B.C. Hydro wholly owns the Nanaimo project and is an equal partner in the pipeline project with a unit of Tulsa, Okla.-based energy marketer Williams Cos. Inc., whose share price on the New York Stock Exchange has plummeted 90 per cent over the past year.

In British Columbia's polarized political climate, the projects totalling $710-million have become a lightning rod for those who are angry with Premier Gordon Campbell's Liberal government. Already, $62-million has been spent in the early stages of the power plant and $46-million on the Georgia Strait pipeline.

"It just seems to me to be fairly questionable whether this thing can ever be completed," said Bill Tieleman, a strategist for the previous NDP government and now president of a consulting firm in Vancouver.

An array of groups such as the Society Promoting Environmental Conservation and the B.C. Federation of Labour say there are better ways to generate electricity, such as running small hydroelectric and wood-waste projects. These critics aren't impressed by B.C. Hydro's assertion that the Nanaimo plant must be built to meet the demands of Vancouver Island's growing population, which reached 705,000 last year, up 25 per cent over a dozen years.

There are ramifications not only in financial terms for the government, but politically.

While in opposition, the Liberals blasted the New Democrats for flushing away $463-million on three fast ferries that were neither fast nor seaworthy for the West Coast.

Since ousting the NDP in a landslide majority win in May, 2001, the Liberals have been carefully portraying themselves as prudent fiscal managers.

B.C. Hydro had expected to proceed as quickly as possible with the Nanaimo project even though a private-sector partner, Calpine Corp. of San Jose, withdrew in May.

However, the Liberal government recently took a second look and ordered a B.C. Utilities Commission review of the plant to answer calls for greater scrutiny. Separately, the pipeline still requires regulatory approval from the National Energy Board.

B.C. Energy Minister Richard Neufeld said he has confidence that B.C. Hydro has done its homework and believes that once the B.C. Utilities Commission hears the evidence, the Nanaimo project will be seen in a positive light and win approval.

"There's a process. I think, actually, in my own heart of hearts that it will go through. I can't imagine that it wouldn't," he said in an interview. "It doesn't take a rocket scientist to figure out that we're going to need more electricity. B.C. Hydro can't let the lights go out on Vancouver Island.

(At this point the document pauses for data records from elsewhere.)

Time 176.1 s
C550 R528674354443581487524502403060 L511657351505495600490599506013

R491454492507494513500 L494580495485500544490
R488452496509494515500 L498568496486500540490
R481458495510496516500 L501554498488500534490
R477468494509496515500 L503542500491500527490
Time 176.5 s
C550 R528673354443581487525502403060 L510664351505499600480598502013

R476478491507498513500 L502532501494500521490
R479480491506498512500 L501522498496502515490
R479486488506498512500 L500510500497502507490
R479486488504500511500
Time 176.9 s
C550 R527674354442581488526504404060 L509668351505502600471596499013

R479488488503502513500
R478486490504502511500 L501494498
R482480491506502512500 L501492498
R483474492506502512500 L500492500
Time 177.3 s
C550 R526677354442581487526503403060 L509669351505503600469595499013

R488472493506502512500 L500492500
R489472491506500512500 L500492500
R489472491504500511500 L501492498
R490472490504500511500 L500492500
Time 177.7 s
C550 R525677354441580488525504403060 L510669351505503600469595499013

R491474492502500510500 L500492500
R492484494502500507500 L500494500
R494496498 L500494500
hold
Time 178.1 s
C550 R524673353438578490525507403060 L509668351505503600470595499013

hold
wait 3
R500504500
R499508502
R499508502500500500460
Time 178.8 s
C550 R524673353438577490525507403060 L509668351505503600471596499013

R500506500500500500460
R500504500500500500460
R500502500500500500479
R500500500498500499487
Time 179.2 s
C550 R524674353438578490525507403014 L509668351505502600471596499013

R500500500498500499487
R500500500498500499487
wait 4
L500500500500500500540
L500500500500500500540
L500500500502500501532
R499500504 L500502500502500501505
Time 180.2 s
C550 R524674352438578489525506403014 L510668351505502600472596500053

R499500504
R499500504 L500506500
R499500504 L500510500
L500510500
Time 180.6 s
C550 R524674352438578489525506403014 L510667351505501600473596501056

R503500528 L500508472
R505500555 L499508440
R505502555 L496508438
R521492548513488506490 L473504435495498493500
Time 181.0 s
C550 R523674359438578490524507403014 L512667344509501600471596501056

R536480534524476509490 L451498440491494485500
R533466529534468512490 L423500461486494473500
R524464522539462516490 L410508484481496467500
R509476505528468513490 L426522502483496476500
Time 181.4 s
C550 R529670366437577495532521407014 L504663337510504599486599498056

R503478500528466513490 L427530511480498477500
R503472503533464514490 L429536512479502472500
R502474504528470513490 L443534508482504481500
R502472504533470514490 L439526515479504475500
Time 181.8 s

That's why they're being aggressive. You just don't pull it out of a hat. There is going to be up-front money spent."

But some analysts say it's better for the government to cut its losses by mothballing the Nanaimo project, whose estimated construction costs have soared.

It makes more sense for B.C. Hydro to devote attention to replacing undersea transmission cables instead of getting caught up in the debate over the Nanaimo plant, said Mark Jaccard, an energy analyst and professor at Simon Fraser University.

Prof. Jaccard predicts that the Nanaimo project will be delayed. He figures that other energy options will emerge, namely co-generation, which is the simultaneous production of electricity and steam in a process that many industry observers say is energy efficient and cost effective.

Although the political left has seized upon the gas-fired project as a symbol of Liberal incompetence, it was former NDP premier Glen Clark who supported the concept when it was proposed in 1996 for Port Alberni, said David Austin, a Vancouver-based energy analyst and lawyer who represents independent power producers.

Environmentalists, unions and New Democrats "are wailing away but have conveniently forgotten the past," he said.

"The Nanaimo project no longer makes any economic sense because of the increase in capital costs and delays in the pipeline. If you proceed, the cost of producing electricity is going to be incredibly high," Mr. Austin said. "This thing has such a long history. It's a financial mutt with bad fleas."

With power shortfalls envisaged within two years, Vancouver Island residents are being urged by B.C. Hydro to do their part to conserve energy and avoid having the island's lights go off because of electricity shortages at peak times.